Some performers made the transition; others had their careers end.

Technology has long had the power to change industries almost overnight. Silent movies were replaced by talking ones. Black and white movies were replaced by color. CDs and DVDs have replaced albums and videotapes. People are dropping their landlines and going wireless.

Computers for Work

For the longest time, computers were somewhat immune to this phenomenon. Instead of being replaced being completely replaced, they were becoming smaller. Computers went from taking up a huge room to fitting in a box on a desk. The box using solid state electronics has stuck with us for around 40 years. In this shape they have gotten faster and smarter, but they are largely unchanged in appearance or purpose.

While we have replaced our desktop computers every 3 to 5 years, the next one was mostly the same. They ran the same kinds of programs (word processors, spreadsheets, and databases). Throw in a few games, and almost nothing has changed, except that green text on a black screen has been replaced with a WYSIWYG window of information.

For most of these 40 years, portable computers - and later notebooks - have existed alongside their desktop counterparts. Computing was so useful that we wanted to bring it from work to home, and then from home to school, and now to our coffee shops and restaurants.

Over these 40 years, computers have transitioned from the boring work of basic computing (number crunching, data storage, and text processing) to being interactive and fun.

Making Computers Fun

Three important elements converged to bring fun to the world of computers.

First, there are games. These brought a demand for better graphics. Sure, there are practical reasons for improved graphics capability, but video games managed to put these pixels to more entertaining use.

Another important element is sound, especially music. Music became popular on computers through listening to CDs and later copying the music from CDs for storage on the computer. Once stored, music can then be listened to and shared more easily. We enjoyed sharing our musical choices with family and friends.

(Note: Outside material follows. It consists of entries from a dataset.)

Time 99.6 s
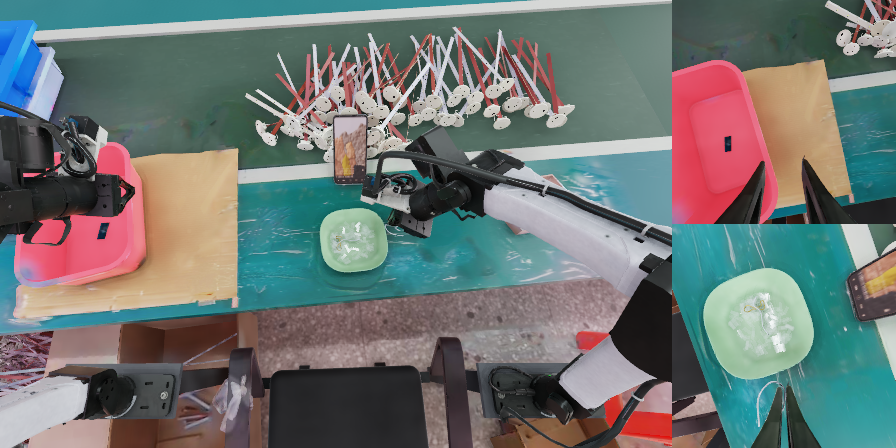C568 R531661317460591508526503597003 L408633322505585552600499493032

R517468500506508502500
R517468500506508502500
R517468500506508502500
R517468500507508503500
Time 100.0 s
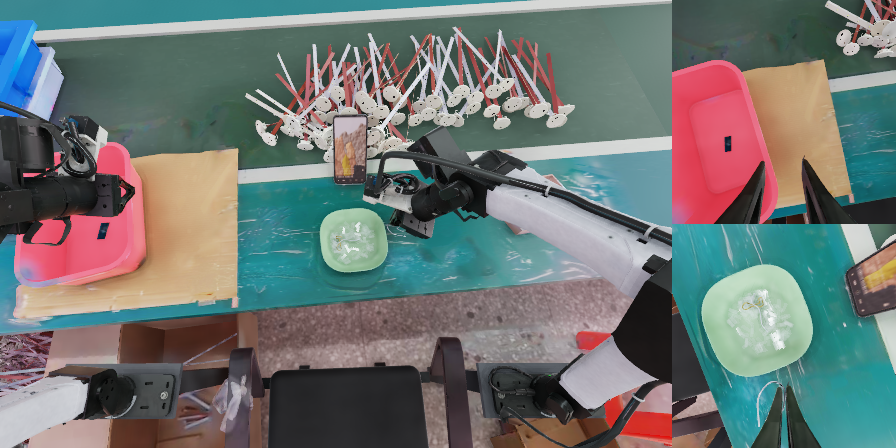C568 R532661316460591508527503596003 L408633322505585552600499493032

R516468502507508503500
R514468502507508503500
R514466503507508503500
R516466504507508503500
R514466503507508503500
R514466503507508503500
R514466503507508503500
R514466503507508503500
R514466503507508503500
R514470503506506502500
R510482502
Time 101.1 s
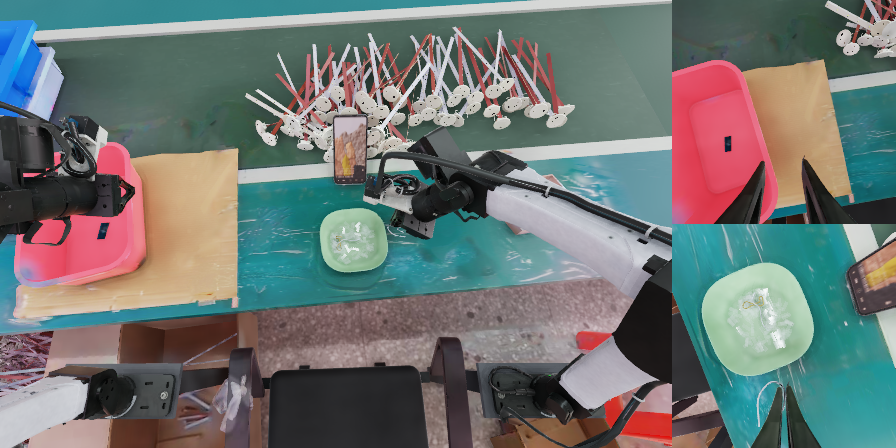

The third element is the Internet. It became the means by which we share sounds and images. Sharing is an expression of ourselves. It comes from our deepest need for family and support. The Internet was the opposite of "computing". The Internet is a virtual teleportation device that links people on opposite sides of the world.

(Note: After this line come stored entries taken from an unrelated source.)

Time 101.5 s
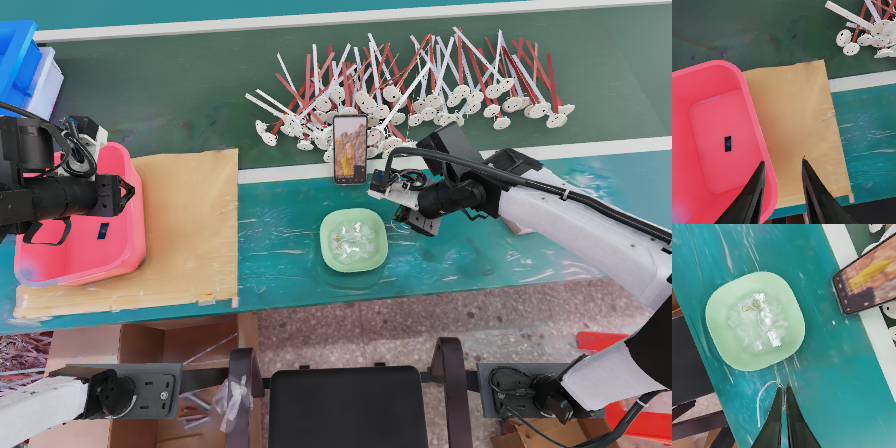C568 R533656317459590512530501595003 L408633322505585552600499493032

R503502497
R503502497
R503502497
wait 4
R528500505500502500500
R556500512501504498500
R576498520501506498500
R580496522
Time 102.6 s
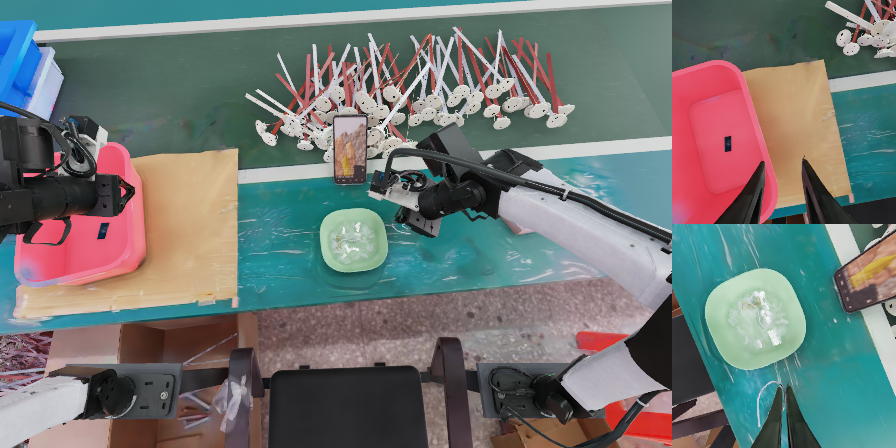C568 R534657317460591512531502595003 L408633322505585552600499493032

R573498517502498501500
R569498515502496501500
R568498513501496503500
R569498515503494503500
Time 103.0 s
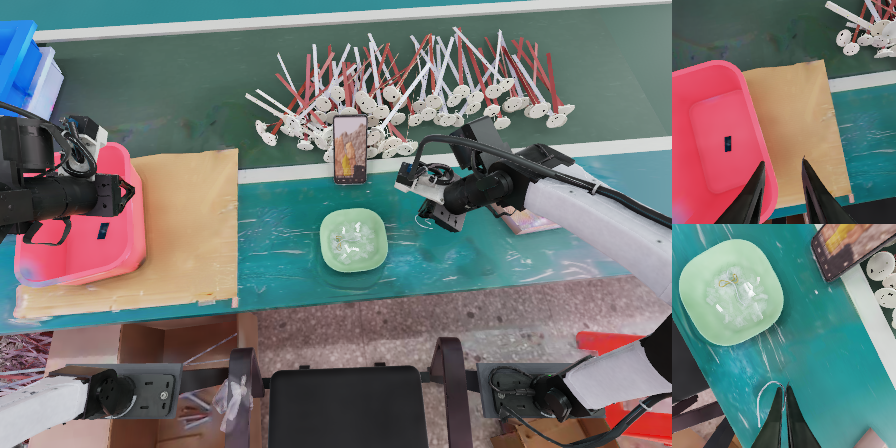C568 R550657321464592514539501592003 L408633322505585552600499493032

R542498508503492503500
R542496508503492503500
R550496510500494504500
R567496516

Making Computing More Personal

As we are become less interested in calculating answers, we spend increasingly more time enjoying and sharing in online communities. Internet successes show our real interests: Napster (the original, where people shared music), eBay, Amazon, Google, Facebook, Twitter, YouTube, etc. These businesses/websites are not about computing; they are about sharing, buying, searching, showing off, talking, acting out our views and ideas.

This change is killing off the PC as a desktop computer. Sure, we may still have a box on a desk, but we are more likely to have a notebook or netbook or smartphone with us. Each device is more personal than the other, and we want the experience with us wherever we go.

Cellular and WiFi connectivity are playing their role in freeing us from desktop PCs and bringing in a new era of personal communication devices. This will define the next 40 years of devices that people will carry with them. The iPhone, which embodies the new class of personal communication device, will be seen by future generations as the tool that killed the desktop PC.

The desktop PC will not disappear completely. There is still work for it to do, but like my radio, vinyl record albums, or CRT monitors, it will be pushed more into the background. The smartphone will continue growing until it eventually surpasses the desktop in popularity.

We all owe a big thanks to Apple for pushing the technology from childhood to adulthood (or at least into the teenage years).

If you need more proof, look at how the Mac App Store has grown into a billion dollar business in just two years. Or see how regular cell phone growth has slowed this year during a bad economy, but smartphones are growing at a 27% rate over last year.

Were there is growth, there is money. Because of this you can expect to see more companies trying to enter this market, including Dell.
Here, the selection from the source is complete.